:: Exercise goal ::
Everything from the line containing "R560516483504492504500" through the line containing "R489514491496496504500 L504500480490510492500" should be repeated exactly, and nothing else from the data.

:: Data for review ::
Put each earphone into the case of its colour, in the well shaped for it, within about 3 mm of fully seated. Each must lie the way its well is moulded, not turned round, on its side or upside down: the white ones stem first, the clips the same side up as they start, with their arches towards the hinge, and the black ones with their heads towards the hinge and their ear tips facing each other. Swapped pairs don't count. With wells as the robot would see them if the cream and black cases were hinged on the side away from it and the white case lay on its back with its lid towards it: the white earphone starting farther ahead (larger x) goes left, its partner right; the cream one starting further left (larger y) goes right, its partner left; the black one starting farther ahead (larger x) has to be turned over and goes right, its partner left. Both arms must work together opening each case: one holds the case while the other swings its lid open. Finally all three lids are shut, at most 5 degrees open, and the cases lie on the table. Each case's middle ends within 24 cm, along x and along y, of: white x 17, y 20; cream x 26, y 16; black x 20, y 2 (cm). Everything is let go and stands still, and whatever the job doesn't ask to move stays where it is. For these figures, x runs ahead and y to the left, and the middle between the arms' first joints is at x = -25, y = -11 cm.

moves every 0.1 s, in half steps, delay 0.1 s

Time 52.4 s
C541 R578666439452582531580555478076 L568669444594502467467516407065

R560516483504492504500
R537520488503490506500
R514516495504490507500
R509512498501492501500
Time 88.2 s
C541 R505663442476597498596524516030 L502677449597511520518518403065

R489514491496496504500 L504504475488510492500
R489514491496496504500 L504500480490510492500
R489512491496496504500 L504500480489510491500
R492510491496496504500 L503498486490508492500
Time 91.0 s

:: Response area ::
R560516483504492504500
R537520488503490506500
R514516495504490507500
R509512498501492501500
Time 88.2 s
C541 R505663442476597498596524516030 L502677449597511520518518403065

R489514491496496504500 L504504475488510492500
R489514491496496504500 L504500480490510492500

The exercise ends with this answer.